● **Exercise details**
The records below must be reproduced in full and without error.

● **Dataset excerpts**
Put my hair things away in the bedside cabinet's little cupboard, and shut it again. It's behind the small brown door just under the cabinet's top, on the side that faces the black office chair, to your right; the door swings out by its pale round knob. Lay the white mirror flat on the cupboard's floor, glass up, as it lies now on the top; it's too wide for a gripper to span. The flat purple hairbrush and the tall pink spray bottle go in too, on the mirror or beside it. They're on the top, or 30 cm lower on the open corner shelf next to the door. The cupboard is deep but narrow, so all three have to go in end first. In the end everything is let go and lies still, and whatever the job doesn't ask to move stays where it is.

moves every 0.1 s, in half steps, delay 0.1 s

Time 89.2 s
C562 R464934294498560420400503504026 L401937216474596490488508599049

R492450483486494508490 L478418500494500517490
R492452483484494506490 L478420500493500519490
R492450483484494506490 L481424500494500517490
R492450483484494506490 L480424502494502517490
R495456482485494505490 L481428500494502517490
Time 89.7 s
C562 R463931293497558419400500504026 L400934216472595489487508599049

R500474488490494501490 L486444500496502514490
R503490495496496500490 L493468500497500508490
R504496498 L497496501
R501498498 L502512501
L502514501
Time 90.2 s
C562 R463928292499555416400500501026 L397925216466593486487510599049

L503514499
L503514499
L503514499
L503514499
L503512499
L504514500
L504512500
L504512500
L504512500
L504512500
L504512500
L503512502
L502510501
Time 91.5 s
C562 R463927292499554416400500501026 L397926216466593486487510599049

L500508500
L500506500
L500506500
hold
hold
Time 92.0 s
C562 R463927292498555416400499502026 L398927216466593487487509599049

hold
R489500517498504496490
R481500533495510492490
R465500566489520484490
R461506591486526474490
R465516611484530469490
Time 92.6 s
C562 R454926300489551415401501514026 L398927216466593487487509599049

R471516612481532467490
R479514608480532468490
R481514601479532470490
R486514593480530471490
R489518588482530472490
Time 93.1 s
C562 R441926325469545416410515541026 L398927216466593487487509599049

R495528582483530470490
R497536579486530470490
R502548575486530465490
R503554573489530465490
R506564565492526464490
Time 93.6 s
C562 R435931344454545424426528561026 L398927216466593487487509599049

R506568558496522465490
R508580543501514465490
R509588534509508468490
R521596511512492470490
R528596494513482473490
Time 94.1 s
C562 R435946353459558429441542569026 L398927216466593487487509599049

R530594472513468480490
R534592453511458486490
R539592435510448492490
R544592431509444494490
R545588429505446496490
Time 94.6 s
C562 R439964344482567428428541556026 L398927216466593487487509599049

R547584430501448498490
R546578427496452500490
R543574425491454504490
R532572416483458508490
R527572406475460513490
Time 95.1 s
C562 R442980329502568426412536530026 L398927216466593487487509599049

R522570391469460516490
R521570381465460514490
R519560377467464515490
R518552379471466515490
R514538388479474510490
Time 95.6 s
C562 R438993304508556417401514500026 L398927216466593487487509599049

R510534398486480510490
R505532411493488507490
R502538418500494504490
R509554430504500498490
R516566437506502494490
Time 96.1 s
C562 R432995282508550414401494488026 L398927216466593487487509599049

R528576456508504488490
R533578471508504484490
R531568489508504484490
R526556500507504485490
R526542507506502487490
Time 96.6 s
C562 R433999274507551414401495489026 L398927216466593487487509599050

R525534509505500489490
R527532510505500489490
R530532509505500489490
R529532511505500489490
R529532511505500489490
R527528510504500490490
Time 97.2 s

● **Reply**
Put my hair things away in the bedside cabinet's little cupboard, and shut it again. It's behind the small brown door just under the cabinet's top, on the side that faces the black office chair, to your right; the door swings out by its pale round knob. Lay the white mirror flat on the cupboard's floor, glass up, as it lies now on the top; it's too wide for a gripper to span. The flat purple hairbrush and the tall pink spray bottle go in too, on the mirror or beside it. They're on the top, or 30 cm lower on the open corner shelf next to the door. The cupboard is deep but narrow, so all three have to go in end first. In the end everything is let go and lies still, and whatever the job doesn't ask to move stays where it is.

moves every 0.1 s, in half steps, delay 0.1 s

Time 89.2 s
C562 R464934294498560420400503504026 L401937216474596490488508599049

R492450483486494508490 L478418500494500517490
R492452483484494506490 L478420500493500519490
R492450483484494506490 L481424500494500517490
R492450483484494506490 L480424502494502517490
R495456482485494505490 L481428500494502517490
Time 89.7 s
C562 R463931293497558419400500504026 L400934216472595489487508599049

R500474488490494501490 L486444500496502514490
R503490495496496500490 L493468500497500508490
R504496498 L497496501
R501498498 L502512501
L502514501
Time 90.2 s
C562 R463928292499555416400500501026 L397925216466593486487510599049

L503514499
L503514499
L503514499
L503514499
L503512499
L504514500
L504512500
L504512500
L504512500
L504512500
L504512500
L503512502
L502510501
Time 91.5 s
C562 R463927292499554416400500501026 L397926216466593486487510599049

L500508500
L500506500
L500506500
hold
hold
Time 92.0 s
C562 R463927292498555416400499502026 L398927216466593487487509599049

hold
R489500517498504496490
R481500533495510492490
R465500566489520484490
R461506591486526474490
R465516611484530469490
Time 92.6 s
C562 R454926300489551415401501514026 L398927216466593487487509599049

R471516612481532467490
R479514608480532468490
R481514601479532470490
R486514593480530471490
R489518588482530472490
Time 93.1 s
C562 R441926325469545416410515541026 L398927216466593487487509599049

R495528582483530470490
R497536579486530470490
R502548575486530465490
R503554573489530465490
R506564565492526464490
Time 93.6 s
C562 R435931344454545424426528561026 L398927216466593487487509599049

R506568558496522465490
R508580543501514465490
R509588534509508468490
R521596511512492470490
R528596494513482473490
Time 94.1 s
C562 R435946353459558429441542569026 L398927216466593487487509599049

R530594472513468480490
R534592453511458486490
R539592435510448492490
R544592431509444494490
R545588429505446496490
Time 94.6 s
C562 R439964344482567428428541556026 L398927216466593487487509599049

R547584430501448498490
R546578427496452500490
R543574425491454504490
R532572416483458508490
R527572406475460513490
Time 95.1 s
C562 R442980329502568426412536530026 L398927216466593487487509599049

R522570391469460516490
R521570381465460514490
R519560377467464515490
R518552379471466515490
R514538388479474510490
Time 95.6 s
C562 R438993304508556417401514500026 L398927216466593487487509599049

R510534398486480510490
R505532411493488507490
R502538418500494504490
R509554430504500498490
R516566437506502494490
Time 96.1 s
C562 R432995282508550414401494488026 L398927216466593487487509599049

R528576456508504488490
R533578471508504484490
R531568489508504484490
R526556500507504485490
R526542507506502487490
Time 96.6 s
C562 R433999274507551414401495489026 L398927216466593487487509599050

R525534509505500489490
R527532510505500489490
R530532509505500489490
R529532511505500489490
R529532511505500489490
R527528510504500490490
Time 97.2 s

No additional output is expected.